A car hitting a wall is likely to be extremely inelastic, because even though the wall doesn’t deform, the car does. In fact, in practice, it’ll be quite close to perfectly inelastic: The car won’t bounce at all, but will come to rest relative to the wall and still in contact with it. If, however, we had a car-sized lump of wall material hitting our ideal wall, that would probably be very elastic: The lump would bounce off.
??? Which material ??? I’m confused.
A car sized lump of solid steel is very elastic …thats a wrecking ball.
solid steel an other metals are very elastic.( The sheet metal is easily crumpled)
Ceramics, very inelastic .
Wood, inbetween , eg archers bow…
Irish:
Thanks for the link to momentum balance equations. I have been working through those, and they do seem to answer my question. Chronos’ two cents helped as well.
Now all I have to do is figure out how to explain it to the grandson, and make it seem like I knew it all along…!
The material our hypothetical perfectly rigid indestructible walls are made out of. I don’t know what material it is, but very rigid materials tend to be very elastic.
More specifically, the elastic response (going back to the original shape) happens much more rapdily than with bendy materials. This makes for good elastic collisions, unless the material breaks or cracks.

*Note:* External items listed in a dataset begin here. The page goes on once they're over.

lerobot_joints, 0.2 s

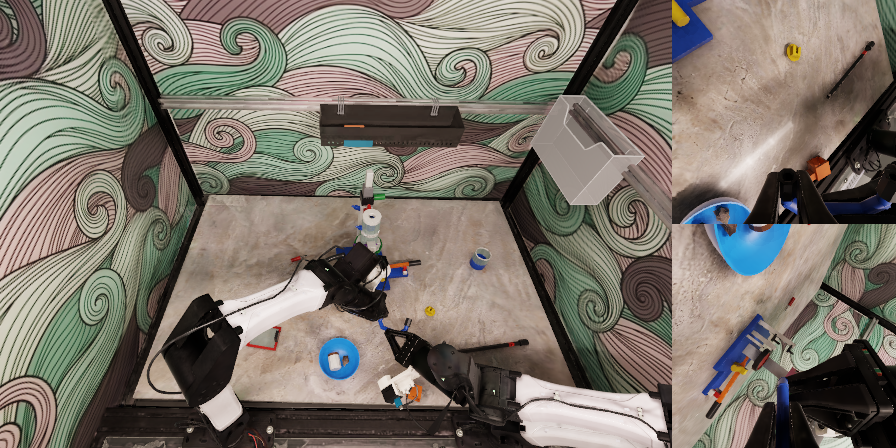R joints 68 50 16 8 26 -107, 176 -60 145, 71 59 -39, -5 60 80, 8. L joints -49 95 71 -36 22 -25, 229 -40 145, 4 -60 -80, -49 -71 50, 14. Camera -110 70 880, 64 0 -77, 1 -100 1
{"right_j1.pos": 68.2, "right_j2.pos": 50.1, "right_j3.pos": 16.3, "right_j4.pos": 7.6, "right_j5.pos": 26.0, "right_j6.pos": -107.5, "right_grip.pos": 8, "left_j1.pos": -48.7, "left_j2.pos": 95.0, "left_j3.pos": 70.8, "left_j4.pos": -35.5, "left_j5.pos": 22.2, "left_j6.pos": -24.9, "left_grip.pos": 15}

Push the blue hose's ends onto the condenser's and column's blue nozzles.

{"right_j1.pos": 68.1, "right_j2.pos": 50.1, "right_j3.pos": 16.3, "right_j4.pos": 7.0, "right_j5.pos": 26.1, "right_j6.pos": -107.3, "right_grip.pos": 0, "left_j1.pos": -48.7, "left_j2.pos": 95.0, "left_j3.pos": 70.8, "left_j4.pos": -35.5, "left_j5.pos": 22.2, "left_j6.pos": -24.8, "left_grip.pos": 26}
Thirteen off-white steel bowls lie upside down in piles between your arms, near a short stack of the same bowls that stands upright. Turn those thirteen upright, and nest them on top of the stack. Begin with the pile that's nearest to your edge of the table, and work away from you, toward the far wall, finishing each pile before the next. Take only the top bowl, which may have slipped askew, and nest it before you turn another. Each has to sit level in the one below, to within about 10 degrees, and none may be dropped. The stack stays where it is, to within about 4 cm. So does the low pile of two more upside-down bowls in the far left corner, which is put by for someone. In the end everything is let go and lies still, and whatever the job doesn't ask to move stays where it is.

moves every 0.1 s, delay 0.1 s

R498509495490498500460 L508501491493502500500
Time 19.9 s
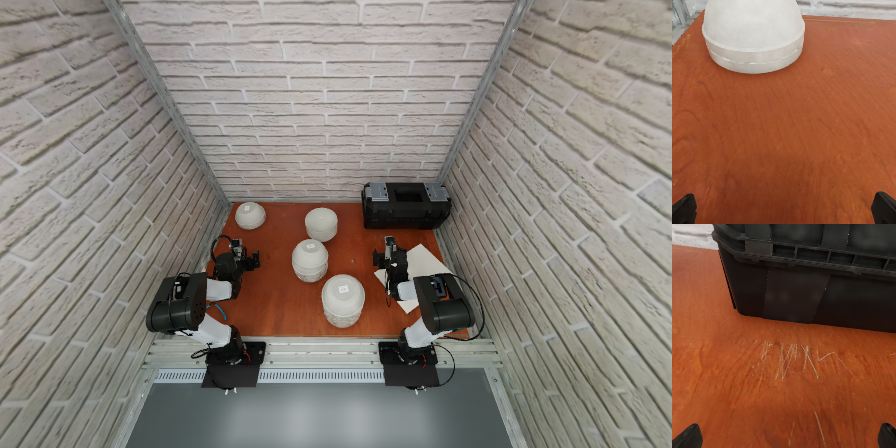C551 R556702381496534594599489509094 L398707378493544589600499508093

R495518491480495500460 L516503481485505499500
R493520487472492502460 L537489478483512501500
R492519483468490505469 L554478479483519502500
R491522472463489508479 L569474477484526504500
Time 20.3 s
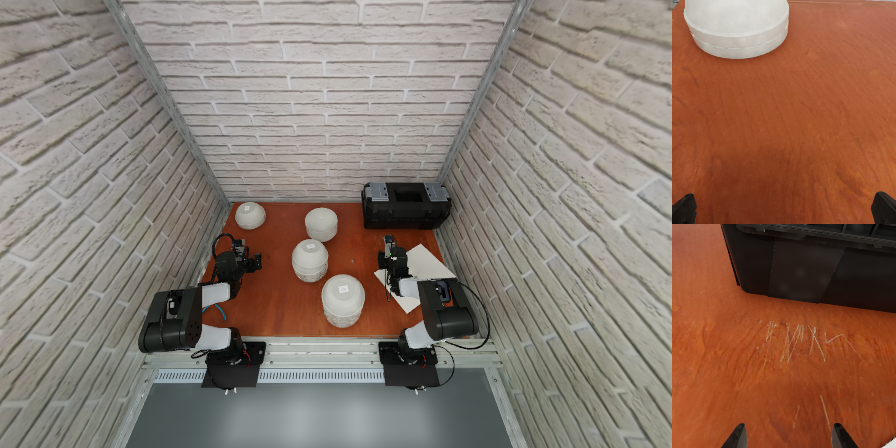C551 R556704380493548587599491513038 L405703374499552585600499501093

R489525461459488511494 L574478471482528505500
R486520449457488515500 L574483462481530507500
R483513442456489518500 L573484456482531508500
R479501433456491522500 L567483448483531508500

for the record, cars don’t work like that at all since we design them with crumple zones, and in general all that collision stuff they teach you is highly restricted in its actual scope compared to the complexity with of the real world, and isn’t used that often.
That being said, always just do the stupid m*v calculations and whatever. Real world comparisons and explanations are harder; does the teacher even ask them? I can tell you that the example described is NOT like hitting a brick wall. If you calculate the momentary forces based on the change in speed in however much time it takes for the speed to change, you’ll find the forces are much greater for the slower driver than if he just hit a wall and stopped. Going 150 mph one way then suddenly 25 mph the other way (as the other poster calculated) is a much bigger momentum change and involves much greater accelerations/forces
Crumple zones mostly have the effect of making collisions inelastic. They do not change the fact that momentum and total energy are conserved. Those are true of everything, no matter how cleverly we design it.